Точка зрения Унамуно противоположна данной, и, как бы она ни была ошибочна, она несет ту верную мысль, что смысл жизни не состоит ни в умении получать телесные удовольствия, ни в абстрактном бессмертии без тела. С одной стороны, Унамуно было недосуг вдаваться в манихейские тонкости, его восхищала довольно грубая католическая вера, которая могла выразить надежду, на будущую жизнь в словах, обнаруженных им на надгробном камне в Бильбао: Несмотря на то что мы превращаемся в прах, К Тебе, Господь, наша надежда, Что мы опять вернемся к жизни, Облеченные плотью.
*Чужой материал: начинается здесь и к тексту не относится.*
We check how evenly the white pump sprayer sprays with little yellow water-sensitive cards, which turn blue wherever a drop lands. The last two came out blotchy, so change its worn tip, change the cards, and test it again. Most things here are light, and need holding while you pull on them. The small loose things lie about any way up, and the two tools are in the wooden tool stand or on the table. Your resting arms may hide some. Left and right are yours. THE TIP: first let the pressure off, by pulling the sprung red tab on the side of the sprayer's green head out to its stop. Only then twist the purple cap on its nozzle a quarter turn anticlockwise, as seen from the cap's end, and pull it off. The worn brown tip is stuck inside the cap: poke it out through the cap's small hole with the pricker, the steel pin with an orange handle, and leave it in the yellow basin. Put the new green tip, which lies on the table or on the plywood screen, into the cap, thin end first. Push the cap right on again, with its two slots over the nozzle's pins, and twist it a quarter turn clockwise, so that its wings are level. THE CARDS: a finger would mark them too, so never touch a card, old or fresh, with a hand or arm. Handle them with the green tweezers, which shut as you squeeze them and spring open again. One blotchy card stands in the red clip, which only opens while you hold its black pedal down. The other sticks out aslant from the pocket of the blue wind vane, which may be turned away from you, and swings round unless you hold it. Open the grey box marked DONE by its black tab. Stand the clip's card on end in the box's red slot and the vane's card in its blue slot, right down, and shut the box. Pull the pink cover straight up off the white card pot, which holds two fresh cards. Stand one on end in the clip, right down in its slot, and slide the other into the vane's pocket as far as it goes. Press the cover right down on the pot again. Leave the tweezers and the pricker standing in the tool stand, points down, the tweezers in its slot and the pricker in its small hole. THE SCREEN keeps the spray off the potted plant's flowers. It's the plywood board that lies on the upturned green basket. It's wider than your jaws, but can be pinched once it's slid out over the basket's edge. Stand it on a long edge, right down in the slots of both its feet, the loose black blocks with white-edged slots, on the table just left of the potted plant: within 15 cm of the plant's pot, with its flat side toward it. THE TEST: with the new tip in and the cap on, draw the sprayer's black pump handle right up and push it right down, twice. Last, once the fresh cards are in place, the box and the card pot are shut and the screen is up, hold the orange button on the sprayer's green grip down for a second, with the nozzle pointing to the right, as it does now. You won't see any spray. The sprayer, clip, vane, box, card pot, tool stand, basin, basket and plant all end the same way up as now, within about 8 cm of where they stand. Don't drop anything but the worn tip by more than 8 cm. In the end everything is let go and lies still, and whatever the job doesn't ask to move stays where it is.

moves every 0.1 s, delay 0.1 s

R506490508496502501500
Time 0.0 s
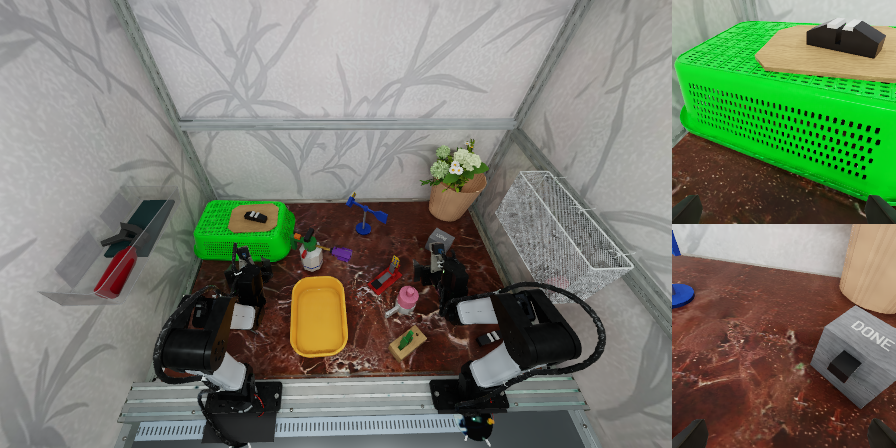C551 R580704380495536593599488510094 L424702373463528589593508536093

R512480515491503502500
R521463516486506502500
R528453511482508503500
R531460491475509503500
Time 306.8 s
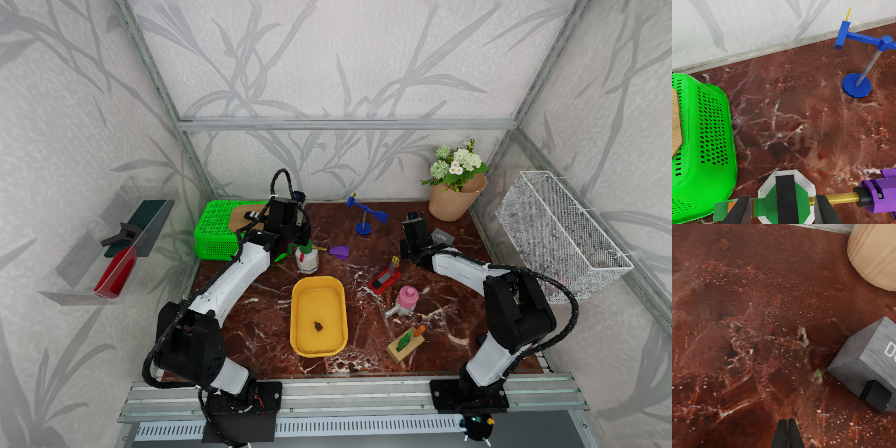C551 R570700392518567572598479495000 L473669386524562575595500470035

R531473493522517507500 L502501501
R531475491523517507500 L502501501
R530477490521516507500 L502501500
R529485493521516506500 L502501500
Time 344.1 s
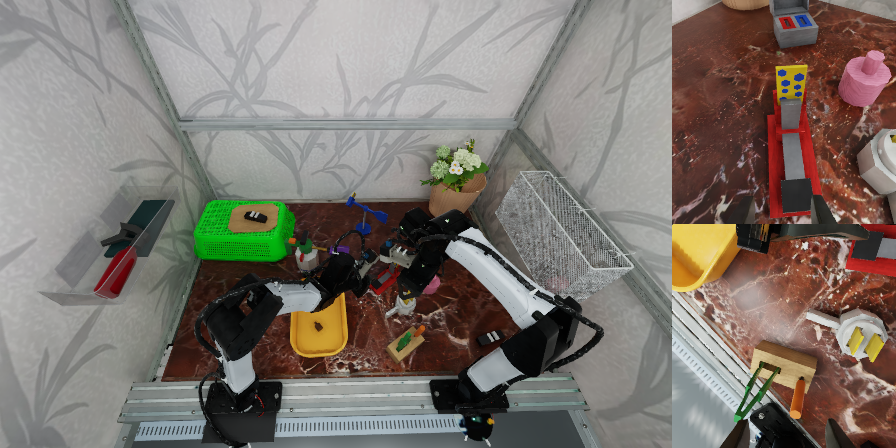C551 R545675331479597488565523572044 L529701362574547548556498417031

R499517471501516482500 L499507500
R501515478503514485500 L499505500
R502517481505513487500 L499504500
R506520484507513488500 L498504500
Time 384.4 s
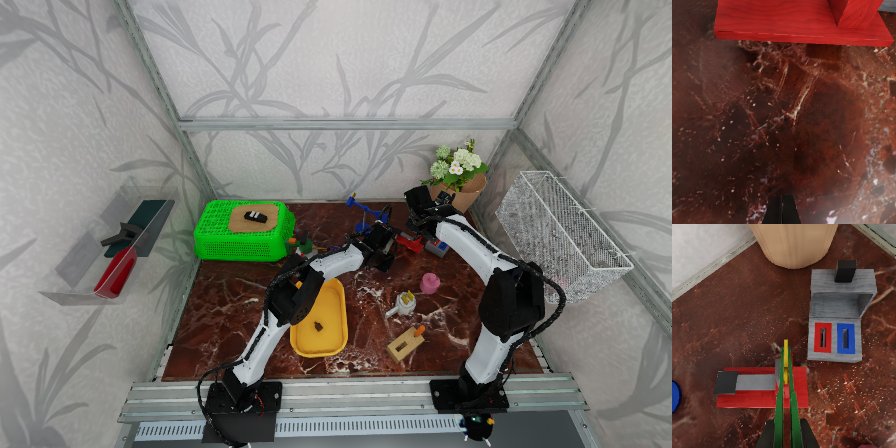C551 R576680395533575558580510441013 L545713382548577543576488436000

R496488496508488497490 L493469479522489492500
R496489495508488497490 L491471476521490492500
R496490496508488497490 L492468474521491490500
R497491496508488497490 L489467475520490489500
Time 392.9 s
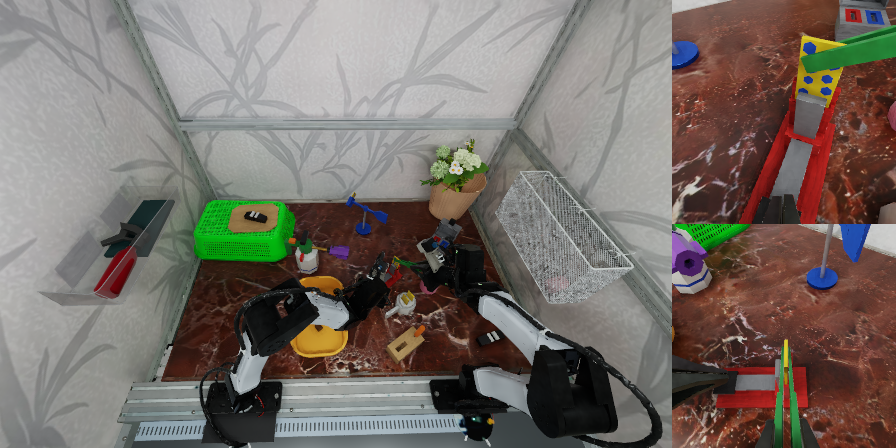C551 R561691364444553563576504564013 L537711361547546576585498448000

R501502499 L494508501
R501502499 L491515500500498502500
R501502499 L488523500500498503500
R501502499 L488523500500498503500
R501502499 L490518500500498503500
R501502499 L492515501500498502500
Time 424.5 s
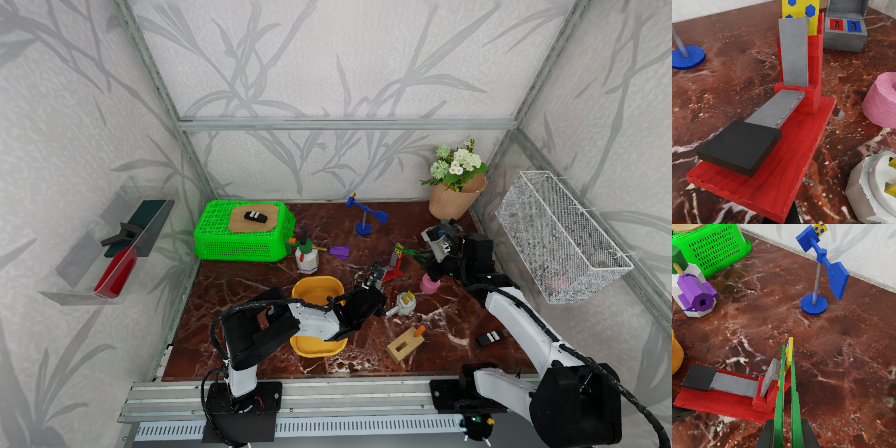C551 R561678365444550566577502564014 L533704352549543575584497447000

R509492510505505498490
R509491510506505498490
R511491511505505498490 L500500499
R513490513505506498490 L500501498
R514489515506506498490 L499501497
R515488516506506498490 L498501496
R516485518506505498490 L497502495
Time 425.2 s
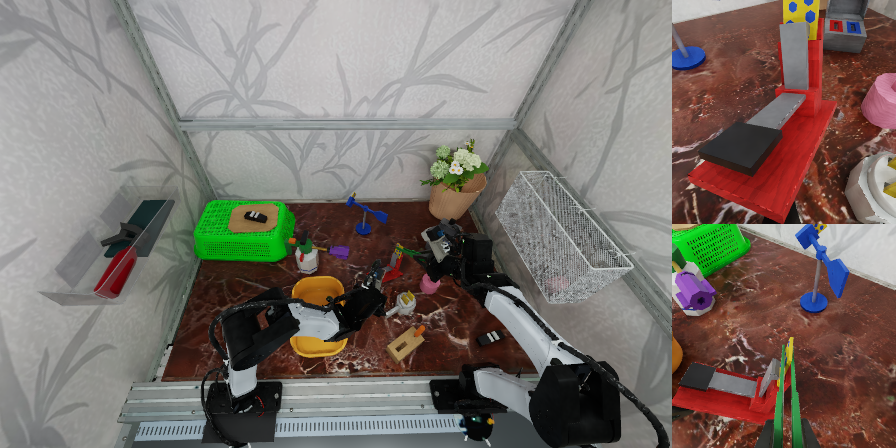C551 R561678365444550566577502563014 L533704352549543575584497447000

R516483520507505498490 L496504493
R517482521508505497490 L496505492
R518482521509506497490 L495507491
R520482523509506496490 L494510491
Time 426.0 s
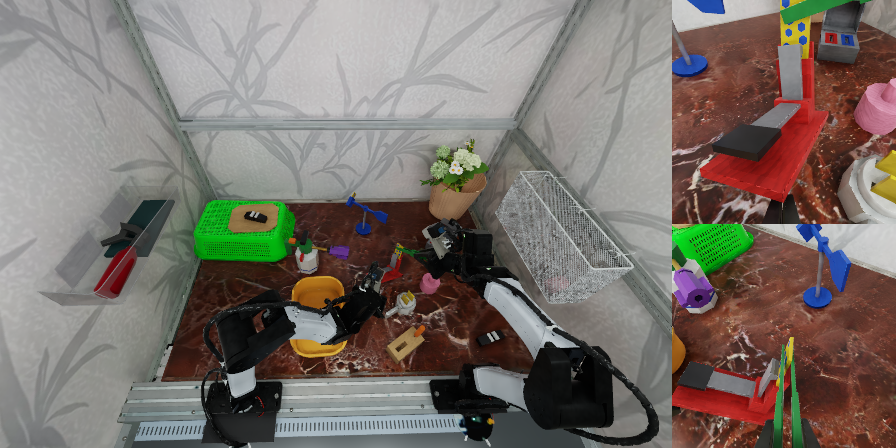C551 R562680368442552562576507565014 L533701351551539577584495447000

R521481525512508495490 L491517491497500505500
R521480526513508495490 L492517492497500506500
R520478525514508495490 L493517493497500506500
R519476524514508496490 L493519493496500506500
С другой стороны, его желание оставаться живым расширяется почти непостижимо, превосходя, любое желание продолжать приятный опыт: «Что касается меня, могу сказать, что юношей и даже ребенком я оставался равнодушным, когда меня запугивали картинами преисподней, ибо даже тогда ничто не казалось мне настолько ужасным, как само ничто».
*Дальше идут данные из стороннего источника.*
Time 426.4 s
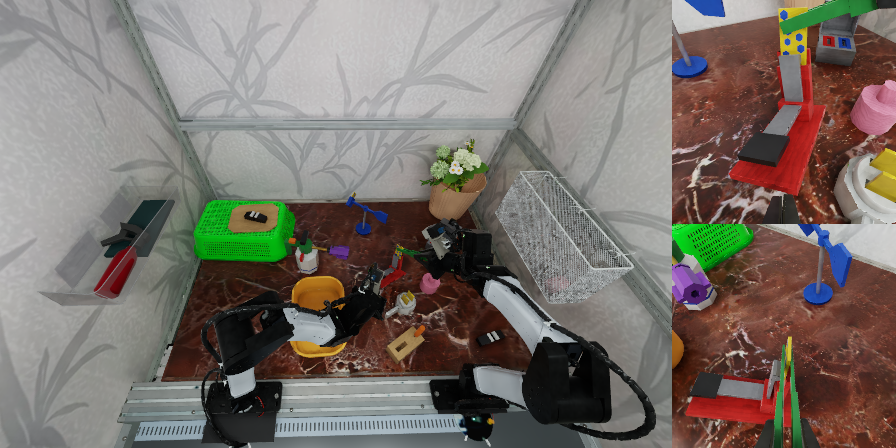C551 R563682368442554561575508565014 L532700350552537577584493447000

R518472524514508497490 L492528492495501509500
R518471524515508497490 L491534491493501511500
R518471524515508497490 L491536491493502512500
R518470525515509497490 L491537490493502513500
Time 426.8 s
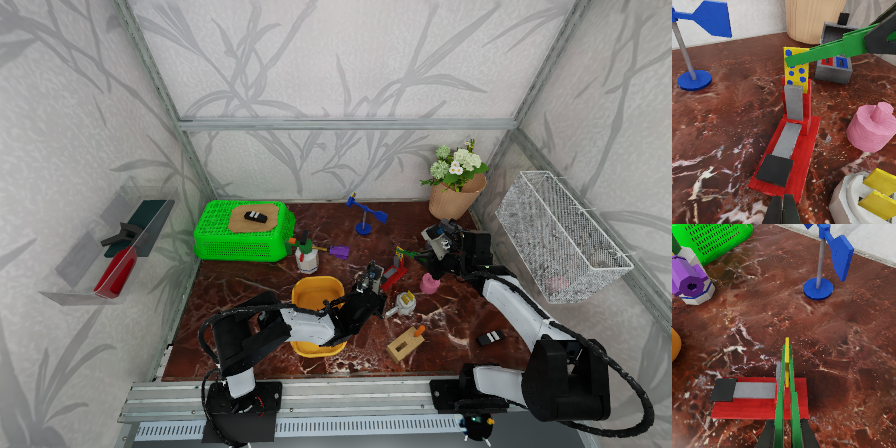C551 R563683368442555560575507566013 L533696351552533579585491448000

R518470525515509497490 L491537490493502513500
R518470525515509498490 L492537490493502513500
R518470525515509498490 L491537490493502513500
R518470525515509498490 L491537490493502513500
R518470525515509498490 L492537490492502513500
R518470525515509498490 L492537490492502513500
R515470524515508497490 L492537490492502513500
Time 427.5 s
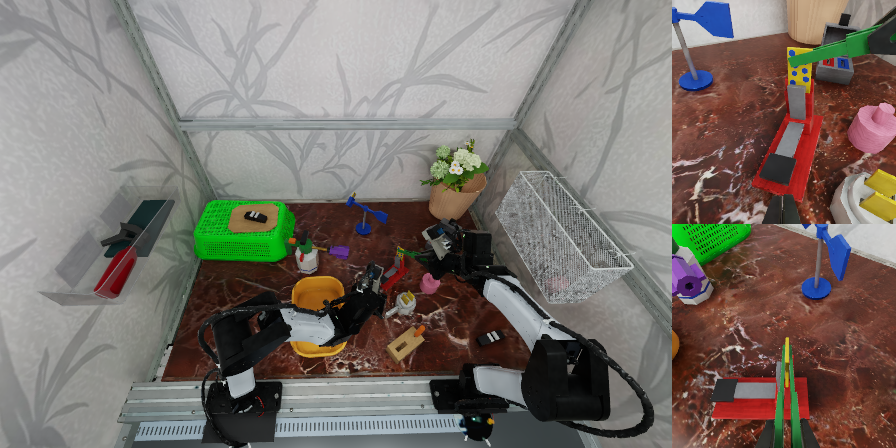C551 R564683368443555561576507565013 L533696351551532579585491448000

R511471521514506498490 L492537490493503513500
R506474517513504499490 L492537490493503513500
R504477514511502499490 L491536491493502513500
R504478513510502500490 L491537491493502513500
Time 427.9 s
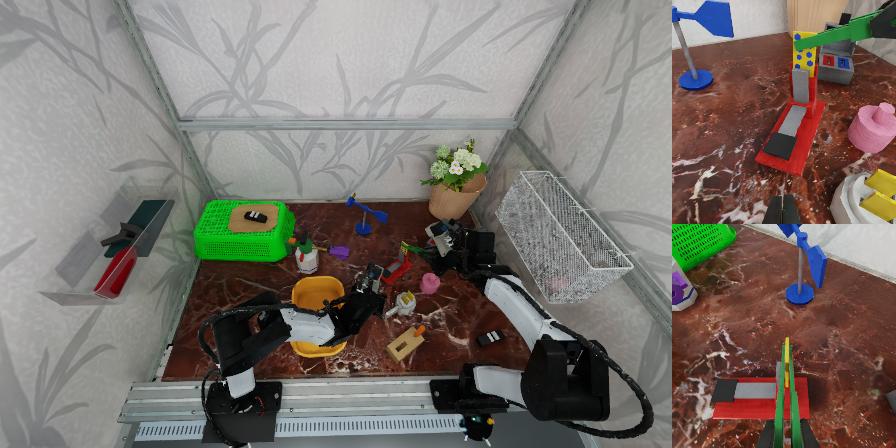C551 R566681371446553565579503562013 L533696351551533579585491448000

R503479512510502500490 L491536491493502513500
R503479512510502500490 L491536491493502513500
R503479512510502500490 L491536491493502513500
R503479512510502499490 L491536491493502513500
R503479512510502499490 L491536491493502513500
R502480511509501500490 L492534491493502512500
Большинство моих прежних возражений против Лукреция недостаточно, чтобы объяснить мне это предпочтение. Страх перед полным небытием, конечно, часть того, что Лукреций правильно, хотя и слишком легко, надеялся изгнать; а простое желание остаться живым, которое здесь растянуто до предела, недостаточно (как я говорил выше), чтобы ответить на вопрос, поскольку он уже возник и требует рационального ответа. Однако утверждение Унамуно о существовании даже в беспредельном страдании обнаруживает то, что скрыто содержится в утверждении против Лукреция. Нежелание умирать вызывает не обязательно перспектива приятного будущего, а существование категорического желания; категорическое желание ведет и через все существование, и через перспективу недобрых времен.
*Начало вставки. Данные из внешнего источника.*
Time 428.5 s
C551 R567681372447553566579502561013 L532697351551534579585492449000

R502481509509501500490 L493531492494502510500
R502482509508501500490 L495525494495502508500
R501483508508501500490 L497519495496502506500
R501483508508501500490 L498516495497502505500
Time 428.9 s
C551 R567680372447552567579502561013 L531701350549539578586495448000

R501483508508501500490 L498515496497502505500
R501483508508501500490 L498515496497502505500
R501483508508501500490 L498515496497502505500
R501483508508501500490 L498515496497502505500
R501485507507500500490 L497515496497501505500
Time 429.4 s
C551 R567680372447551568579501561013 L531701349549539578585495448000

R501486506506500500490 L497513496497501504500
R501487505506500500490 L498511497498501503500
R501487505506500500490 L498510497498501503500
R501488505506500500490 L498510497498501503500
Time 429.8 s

Допустим, что категорическое желание поддерживает желание жить. До тех пор пока оно остается таковым, я не хочу умирать. Однако я также знаю, — если то, что сказано выше, верно,— что в вечной жизни невозможно жить. Частично потому, как показал нам случай Э. М., что в вечной жизни не будет категорического желания: в случаях, подобных случаю Э. М., то есть когда «Я» осознается как «Я», этого «Я» в конце концов накопилось бы слишком много. Разумеется, бывают достаточные основания умереть прежде, чем это случается. Но в равной степени до этого момента есть основание не умирать. Неизбежно то, что смерть наступает либо слишком рано, либо слишком поздно. Э. М. напоминает нам, что она может быть слишком поздней, а многие вопреки Лукрецию не нуждаются ни в каком напоминании, что смерть может быть слишком ранней. Если сказанное выше — дилемма, то она может быть решена — как это все еще случается, если человеку исключительно повезет, — и решена не за счет того, что человек что-то сделает, а просто за счет того, что он умрет незадолго до мгновения, когда его охватит ужас от того, что он не умирает. Технический прогресс может — и не в одном направлении — сделать такие удачи куда более редкими. Но пока дела обстоят таким образом, в отличие от Э. М., felix opportunitate mortis («счастлив возможности умереть») в нашем случае, мне кажется уместным перевести это не совсем точно: мы все еще имеем эту счастливую возможность — умереть.